- Born: 1950 (age 75–76)
- Other name: Larry Levy
- Education: Boston University's School of Communication (B.S. 1972)
- Occupations: academic and journalist
- Employer: National Center for Suburban Studies at Hofstra University
- Known for: finalist for the Pulitzer Prize for Editorial Writing; Long Island Journalism Hall of Fame;
- Title: executive dean

= Lawrence C. Levy =

American academic and journalist

Lawrence C. "Larry" Levy (born 1950) is the executive dean of the National Center for Suburban Studies at Hofstra University, as well as a former journalist. He is an expert on suburban politics. In 1999, he was a finalist for the Pulitzer Prize for Editorial Writing. In 2023 Levy was inducted into the Long Island Journalism Hall of Fame.

==Biography==
===Early life===
Levy was born in 1950, and is the son of Celia "Cyl" and Saul S. Levy. He has a sister Mara Kahn. He grew up in Valley Stream, New York. He is married to Freda Wagner, and has two sons, David and Sam. As of 2009, he lived in Huntington, New York.
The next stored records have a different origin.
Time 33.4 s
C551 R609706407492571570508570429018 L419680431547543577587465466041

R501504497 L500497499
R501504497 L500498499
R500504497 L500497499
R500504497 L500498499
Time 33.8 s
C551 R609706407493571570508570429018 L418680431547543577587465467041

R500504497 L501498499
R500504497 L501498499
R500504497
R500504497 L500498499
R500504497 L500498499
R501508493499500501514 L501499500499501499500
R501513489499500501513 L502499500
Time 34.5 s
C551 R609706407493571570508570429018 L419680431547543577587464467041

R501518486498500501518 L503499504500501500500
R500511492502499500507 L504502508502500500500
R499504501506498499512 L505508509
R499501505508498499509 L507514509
He attended Boston University's School of Communication (B.S. 1972), where Levy majored in Journalism, Film & English Literature. Levy was a starting pitcher on the school baseball team.

===Career===
Levy worked as a reporter, chief political columnist, and senior editorial writer at Newsday from 1977 to 2007. He has also served as the host of "Face-Off", a weekly public affairs show on WLIW.
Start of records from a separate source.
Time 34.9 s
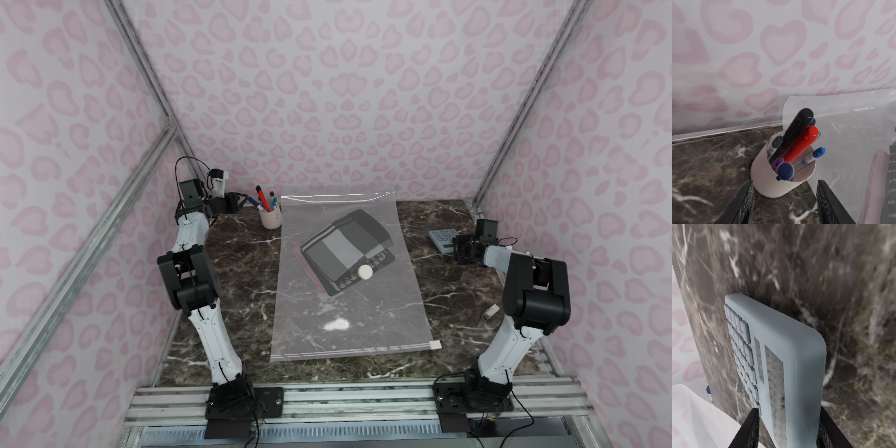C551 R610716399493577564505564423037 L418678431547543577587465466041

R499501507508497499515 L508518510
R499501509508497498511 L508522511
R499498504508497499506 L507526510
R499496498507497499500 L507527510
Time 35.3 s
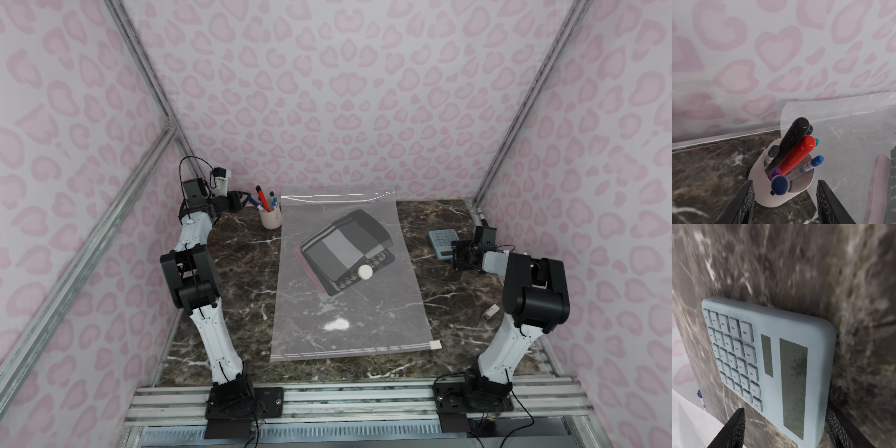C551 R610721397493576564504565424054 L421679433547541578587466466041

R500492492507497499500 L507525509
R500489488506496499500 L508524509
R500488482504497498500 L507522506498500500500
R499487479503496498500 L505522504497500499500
In 1999, he was a finalist for the Pulitzer Prize for Editorial Writing, for his writing that was key in prompting reform of the inequities in Long Island's system of property assessment. He has written guest posts for CNN and The New York Times, and written a regular column on politics for the Albany Times Union. He has appeared as a guest on WCNY-FM, Innovation Hub, WNYC, and others. Levy is a member of a Brookings Institution advisory panel.

Levy has since 2007 been the executive dean of the National Center for Suburban Studies at Hofstra University, as well as a former journalist.

In 2008, he was named 47th on the 6th Annual Power List of the Long Island Press.

Levy was honored as the 2022 Educator of the Year by the Long Island Black Educators Association (LIBEA).

Speaking in 2023 about attitudes of people on Long Island, Levy said: "Suburbanites are all about personal security — as it’s reflected in crime, as it’s reflected in their finances — and when they are starting to feel threatened with the steady drumbeat of bloody headlines and lead stories, they take notice. And even if they don’t see much of it happening around them, they’re worried that it could find them."

In 2023 Levy was inducted into the Long Island Journalism Hall of Fame.

He is an expert on suburban politics.